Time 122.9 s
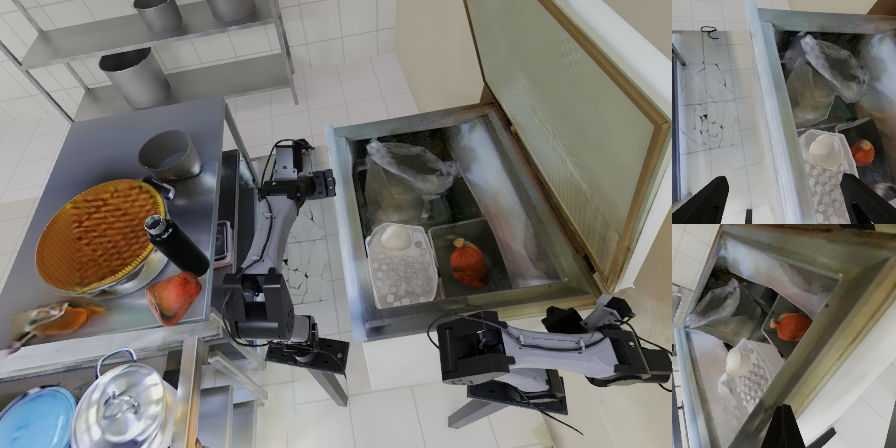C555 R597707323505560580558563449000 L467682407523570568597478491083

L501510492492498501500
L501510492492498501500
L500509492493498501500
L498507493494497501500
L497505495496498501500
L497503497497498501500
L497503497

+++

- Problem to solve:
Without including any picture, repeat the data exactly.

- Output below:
Time 122.9 s
C555 R597707323505560580558563449000 L467682407523570568597478491083

L501510492492498501500
L501510492492498501500
L500509492493498501500
L498507493494497501500
L497505495496498501500
L497503497497498501500
L497503497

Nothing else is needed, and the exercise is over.